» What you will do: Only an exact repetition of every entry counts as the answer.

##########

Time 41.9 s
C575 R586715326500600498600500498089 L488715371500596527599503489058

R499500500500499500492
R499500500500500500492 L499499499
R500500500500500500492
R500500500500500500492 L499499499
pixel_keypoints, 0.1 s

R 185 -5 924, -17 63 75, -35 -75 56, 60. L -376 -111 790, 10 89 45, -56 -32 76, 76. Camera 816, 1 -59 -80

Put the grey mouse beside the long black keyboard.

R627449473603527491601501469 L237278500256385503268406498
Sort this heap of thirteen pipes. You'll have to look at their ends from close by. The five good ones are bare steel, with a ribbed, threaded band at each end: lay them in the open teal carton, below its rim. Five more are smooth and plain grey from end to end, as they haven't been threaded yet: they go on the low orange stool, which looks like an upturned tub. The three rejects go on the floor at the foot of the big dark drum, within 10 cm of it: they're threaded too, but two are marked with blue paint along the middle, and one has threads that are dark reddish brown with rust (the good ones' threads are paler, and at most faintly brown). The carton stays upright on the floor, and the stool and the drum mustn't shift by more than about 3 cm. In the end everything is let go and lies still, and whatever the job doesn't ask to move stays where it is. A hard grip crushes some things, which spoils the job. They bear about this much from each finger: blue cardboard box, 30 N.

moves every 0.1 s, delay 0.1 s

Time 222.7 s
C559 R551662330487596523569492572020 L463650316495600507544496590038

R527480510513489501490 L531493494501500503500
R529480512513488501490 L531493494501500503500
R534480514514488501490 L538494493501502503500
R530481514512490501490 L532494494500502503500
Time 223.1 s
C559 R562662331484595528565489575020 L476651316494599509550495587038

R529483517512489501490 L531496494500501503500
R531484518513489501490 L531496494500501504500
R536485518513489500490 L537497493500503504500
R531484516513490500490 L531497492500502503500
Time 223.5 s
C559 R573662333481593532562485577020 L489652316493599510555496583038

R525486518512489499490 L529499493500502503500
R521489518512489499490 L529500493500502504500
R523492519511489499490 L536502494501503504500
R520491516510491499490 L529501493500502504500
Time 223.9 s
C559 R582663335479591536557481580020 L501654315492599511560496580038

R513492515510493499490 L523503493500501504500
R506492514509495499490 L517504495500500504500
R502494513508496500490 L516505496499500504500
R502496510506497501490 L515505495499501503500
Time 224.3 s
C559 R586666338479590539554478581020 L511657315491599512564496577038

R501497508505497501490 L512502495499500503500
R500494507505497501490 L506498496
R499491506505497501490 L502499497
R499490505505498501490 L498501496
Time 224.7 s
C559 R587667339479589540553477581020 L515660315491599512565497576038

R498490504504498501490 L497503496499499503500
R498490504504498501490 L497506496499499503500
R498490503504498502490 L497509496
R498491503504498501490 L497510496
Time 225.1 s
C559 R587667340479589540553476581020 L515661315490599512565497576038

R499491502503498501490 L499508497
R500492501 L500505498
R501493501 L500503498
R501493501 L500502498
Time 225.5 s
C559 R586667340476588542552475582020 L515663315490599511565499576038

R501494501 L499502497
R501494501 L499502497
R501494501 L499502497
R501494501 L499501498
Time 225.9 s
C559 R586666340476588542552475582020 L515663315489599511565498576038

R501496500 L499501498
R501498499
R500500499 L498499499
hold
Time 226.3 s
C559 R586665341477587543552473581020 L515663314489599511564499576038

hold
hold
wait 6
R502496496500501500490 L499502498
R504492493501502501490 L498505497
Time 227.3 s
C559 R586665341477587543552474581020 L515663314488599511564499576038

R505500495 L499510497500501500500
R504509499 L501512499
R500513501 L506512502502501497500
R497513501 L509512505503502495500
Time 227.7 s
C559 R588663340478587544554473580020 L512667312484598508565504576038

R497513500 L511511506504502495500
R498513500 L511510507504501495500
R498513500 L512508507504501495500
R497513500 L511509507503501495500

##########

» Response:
Time 41.9 s
C575 R586715326500600498600500498089 L488715371500596527599503489058

R499500500500499500492
R499500500500500500492 L499499499
R500500500500500500492
R500500500500500500492 L499499499
pixel_keypoints, 0.1 s

R 185 -5 924, -17 63 75, -35 -75 56, 60. L -376 -111 790, 10 89 45, -56 -32 76, 76. Camera 816, 1 -59 -80

Put the grey mouse beside the long black keyboard.

R627449473603527491601501469 L237278500256385503268406498
Sort this heap of thirteen pipes. You'll have to look at their ends from close by. The five good ones are bare steel, with a ribbed, threaded band at each end: lay them in the open teal carton, below its rim. Five more are smooth and plain grey from end to end, as they haven't been threaded yet: they go on the low orange stool, which looks like an upturned tub. The three rejects go on the floor at the foot of the big dark drum, within 10 cm of it: they're threaded too, but two are marked with blue paint along the middle, and one has threads that are dark reddish brown with rust (the good ones' threads are paler, and at most faintly brown). The carton stays upright on the floor, and the stool and the drum mustn't shift by more than about 3 cm. In the end everything is let go and lies still, and whatever the job doesn't ask to move stays where it is. A hard grip crushes some things, which spoils the job. They bear about this much from each finger: blue cardboard box, 30 N.

moves every 0.1 s, delay 0.1 s

Time 222.7 s
C559 R551662330487596523569492572020 L463650316495600507544496590038

R527480510513489501490 L531493494501500503500
R529480512513488501490 L531493494501500503500
R534480514514488501490 L538494493501502503500
R530481514512490501490 L532494494500502503500
Time 223.1 s
C559 R562662331484595528565489575020 L476651316494599509550495587038

R529483517512489501490 L531496494500501503500
R531484518513489501490 L531496494500501504500
R536485518513489500490 L537497493500503504500
R531484516513490500490 L531497492500502503500
Time 223.5 s
C559 R573662333481593532562485577020 L489652316493599510555496583038

R525486518512489499490 L529499493500502503500
R521489518512489499490 L529500493500502504500
R523492519511489499490 L536502494501503504500
R520491516510491499490 L529501493500502504500
Time 223.9 s
C559 R582663335479591536557481580020 L501654315492599511560496580038

R513492515510493499490 L523503493500501504500
R506492514509495499490 L517504495500500504500
R502494513508496500490 L516505496499500504500
R502496510506497501490 L515505495499501503500
Time 224.3 s
C559 R586666338479590539554478581020 L511657315491599512564496577038

R501497508505497501490 L512502495499500503500
R500494507505497501490 L506498496
R499491506505497501490 L502499497
R499490505505498501490 L498501496
Time 224.7 s
C559 R587667339479589540553477581020 L515660315491599512565497576038

R498490504504498501490 L497503496499499503500
R498490504504498501490 L497506496499499503500
R498490503504498502490 L497509496
R498491503504498501490 L497510496
Time 225.1 s
C559 R587667340479589540553476581020 L515661315490599512565497576038

R499491502503498501490 L499508497
R500492501 L500505498
R501493501 L500503498
R501493501 L500502498
Time 225.5 s
C559 R586667340476588542552475582020 L515663315490599511565499576038

R501494501 L499502497
R501494501 L499502497
R501494501 L499502497
R501494501 L499501498
Time 225.9 s
C559 R586666340476588542552475582020 L515663315489599511565498576038

R501496500 L499501498
R501498499
R500500499 L498499499
hold
Time 226.3 s
C559 R586665341477587543552473581020 L515663314489599511564499576038

hold
hold
wait 6
R502496496500501500490 L499502498
R504492493501502501490 L498505497
Time 227.3 s
C559 R586665341477587543552474581020 L515663314488599511564499576038

R505500495 L499510497500501500500
R504509499 L501512499
R500513501 L506512502502501497500
R497513501 L509512505503502495500
Time 227.7 s
C559 R588663340478587544554473580020 L512667312484598508565504576038

R497513500 L511511506504502495500
R498513500 L511510507504501495500
R498513500 L512508507504501495500
R497513500 L511509507503501495500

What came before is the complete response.